Parti de la base engagée des membres du Locavor, la nouvelle équipe s’est très vite répartie les tâches en formant des groupes de travail : finance, réglementation, fonctionnement, communication, partenaires, producteurs et approvisionnement. Xavier Morin est devenu le président de l’association Coop14, créée pour donner une représentation légale à leur groupe. Puis, le collectif a rapidement démarché la mairie qui a suggéré un local de la RIVP à la Porte d’Orléans. Celui-ci est toujours en construction et devait être livré en octobre sans les finitions. Les travaux d’électrification et d’organisation de l’espace seront donc à la charge de la future coopérative. Coop14 a tout préparé : des contrats avec des producteurs d’Île-de-France, un plan d’affaires pour être en quelques mois à l’équilibre financier alors que le quartier accueille déjà plusieurs magasins bio, des achats de matériel de récupération pour aménager le local, et une collecte de fonds. Les statuts définitifs de la coopérative sont en cours de discussion. Le temps long est une composante essentielle de la démocratie participative. Les principes de celle-ci sont appliqués pour les décisions de Coop14. La finalité est de prendre en compte l’avis de tous. Le choix du statut et la prise de décisions nécessitent des débats, des confrontations de points de vue pour être en mesure de dégager un consensus. Les futurs coopérateurs discutent régulièrement, en présentiel ou en numérique. Les sujets sont tranchés par des votes successifs pour ne conserver que les idées les plus partagées. Xavier précise que « chacun peut s’exprimer et on part du général pour aller au particulier, on élimine ce sur quoi on n’est pas d’accord et on avance jusqu’au consensus ou au moins une majorité significative ». Les coopérateurs, et eux seulement, pourront faire leurs courses en achetant au départ des parts du magasin (une part coûtera 10 €) ; le nombre minimal de parts à acheter pour adhérer dépendra des revenus.

Une ambition sociale

Le collectif a abouti à un consensus sur le sens donné au projet. Les membres veulent partager une éducation du bien manger autour de produits responsables. Ils doivent l’être par leur production : en pleine terre, de saison, sans produits phytosanitaires, et aussi pour leur consommation : un transport court, peu d’emballage ; le vrac et la consigne seront privilégiés. L’objectif est de permettre à tous d’accéder à une alimentation saine, de grande qualité nutritive et durable. Il y a aussi une ambition sociale : renforcer la cohésion du quartier et faire du magasin un lieu de sociabilité et d’apprentissage.
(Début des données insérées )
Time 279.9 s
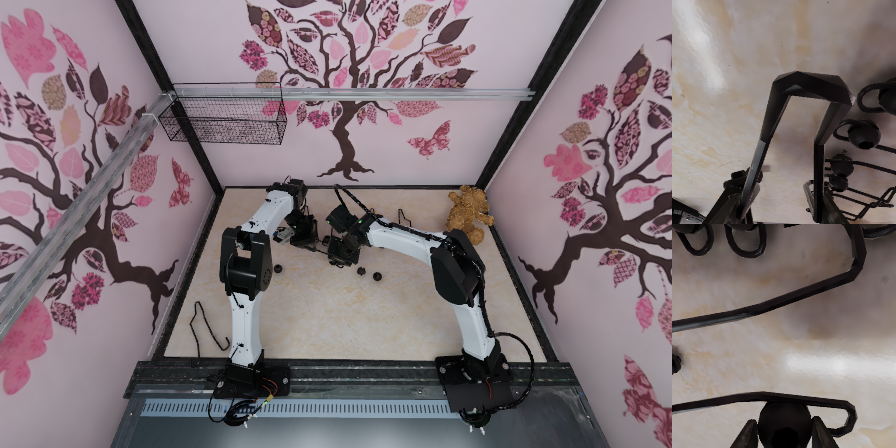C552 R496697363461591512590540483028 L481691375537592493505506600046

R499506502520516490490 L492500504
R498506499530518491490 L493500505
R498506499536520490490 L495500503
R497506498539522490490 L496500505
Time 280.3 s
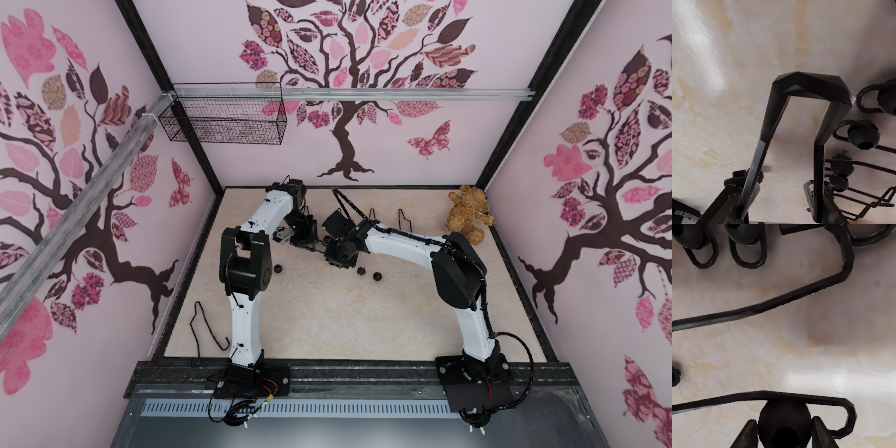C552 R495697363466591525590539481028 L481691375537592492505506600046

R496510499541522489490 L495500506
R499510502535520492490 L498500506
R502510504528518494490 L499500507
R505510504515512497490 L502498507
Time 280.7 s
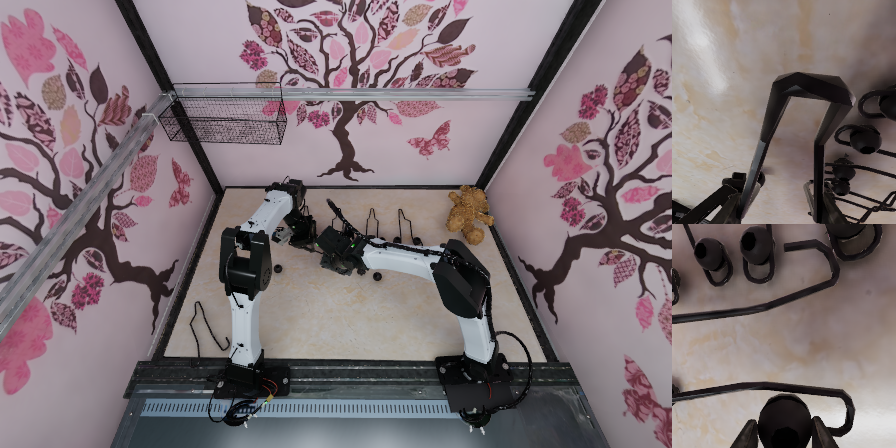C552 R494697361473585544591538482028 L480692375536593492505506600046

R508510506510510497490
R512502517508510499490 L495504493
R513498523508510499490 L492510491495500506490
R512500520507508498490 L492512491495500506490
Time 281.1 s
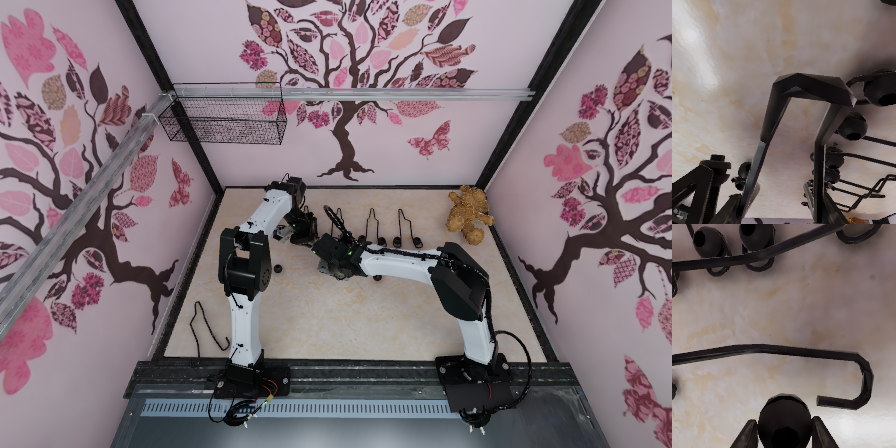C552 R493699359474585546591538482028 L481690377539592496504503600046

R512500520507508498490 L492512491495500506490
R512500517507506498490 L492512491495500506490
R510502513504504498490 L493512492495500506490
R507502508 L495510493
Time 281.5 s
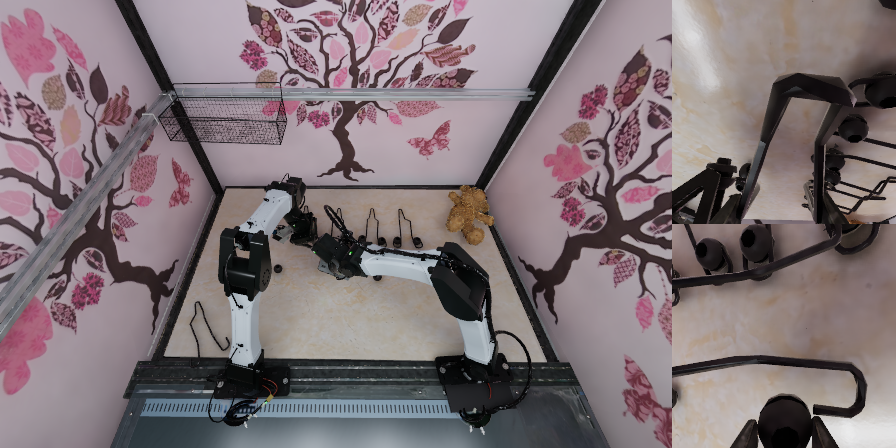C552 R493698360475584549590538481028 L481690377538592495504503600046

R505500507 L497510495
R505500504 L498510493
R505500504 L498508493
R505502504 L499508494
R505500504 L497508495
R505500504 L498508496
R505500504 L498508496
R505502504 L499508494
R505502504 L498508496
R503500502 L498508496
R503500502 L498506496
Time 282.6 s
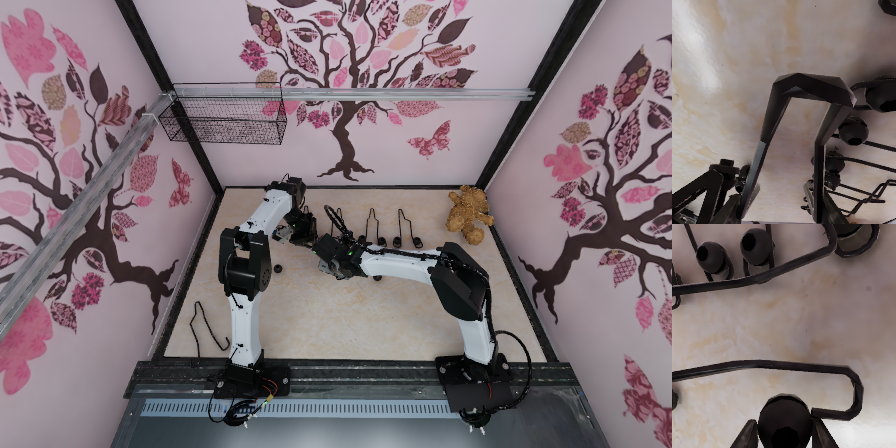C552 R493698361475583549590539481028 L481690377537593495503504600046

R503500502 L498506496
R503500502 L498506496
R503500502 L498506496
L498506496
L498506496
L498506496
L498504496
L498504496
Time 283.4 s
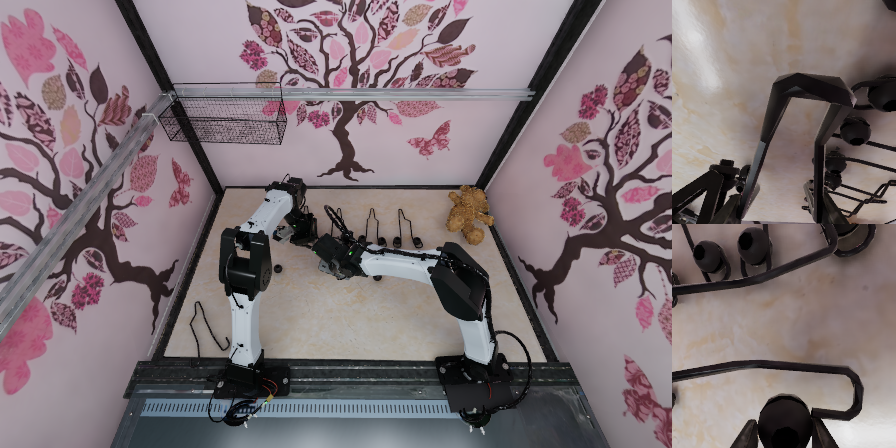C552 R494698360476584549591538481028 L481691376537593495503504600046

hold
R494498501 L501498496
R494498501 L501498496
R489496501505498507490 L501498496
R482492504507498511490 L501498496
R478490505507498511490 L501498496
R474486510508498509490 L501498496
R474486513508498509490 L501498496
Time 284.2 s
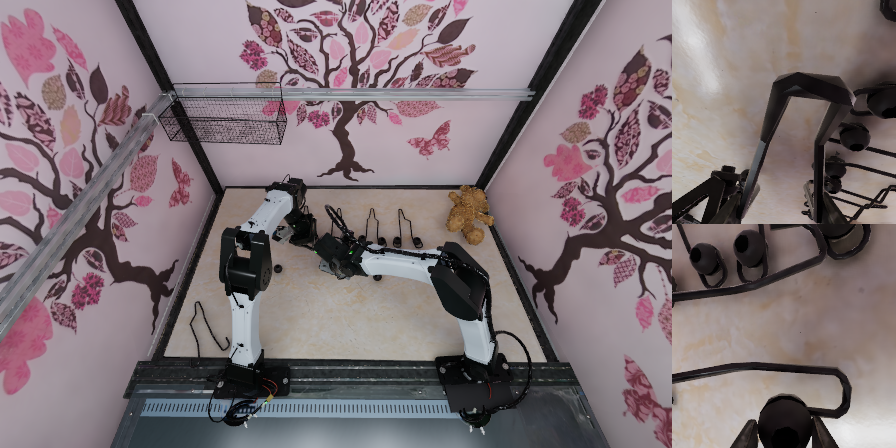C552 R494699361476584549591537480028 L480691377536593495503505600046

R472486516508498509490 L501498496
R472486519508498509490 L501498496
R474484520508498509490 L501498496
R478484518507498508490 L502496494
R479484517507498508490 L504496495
Ce sera un espace convivial proposant des prix justes pour le consommateur afin d’assurer la mixité sociale et de rémunérer convenablement les producteurs. Un espace appelé « atelier » accueillera des cours de cuisine, des leçons pour faire soi-même sa lessive et ses produits de bain, et aussi des cours théoriques sur l’agronomie, l’économie circulaire. Chacun sera incité à offrir de son temps, partager son savoir ou fabriquer quelque chose pour les autres par le système de la future coopérative. En effet, en plus de l’achat d’une ou plusieurs parts, le coopérateur devra travailler trois heures par mois. Ce qui représente une force de travail très importante si les cinq cents personnes souhaitant participer à l’aventure tiennent leur engagement. Si la participation se limite à la mise en rayons, il n’y aura pas de travail pour tout le monde, et ceci d’autant plus que le nombre de personnes intéressées augmente régulièrement*. Les autres activités absorberont donc le surplus d’heures.

Rémi Velez

*Les lecteurs de La Page souhaitant devenir coopérateurs peuvent écrire au collectif à partir du site internet https://coop14.fr/.

Les sociétés coopératives d’intérêt collectif (SCIC) sont des sociétés capitalistes, au sens où elles ont des actionnaires qui mettent la main à la poche et se partagent les bénéfices finaux (après impôts, investissements, etc.). Ce sont aussi des sociétés inclusives car elles doivent dans leur organisation associer les salariés, les acteurs bénéficiaires (clients, usagers, fournisseurs) et les contributeurs (bénévoles, collectivités publiques, entreprises, associations). Enfin, ce sont des sociétés démocratiques car chaque sociétaire dispose d’une seule voix à l’assemblée générale, indépendamment de ses parts dans le capital.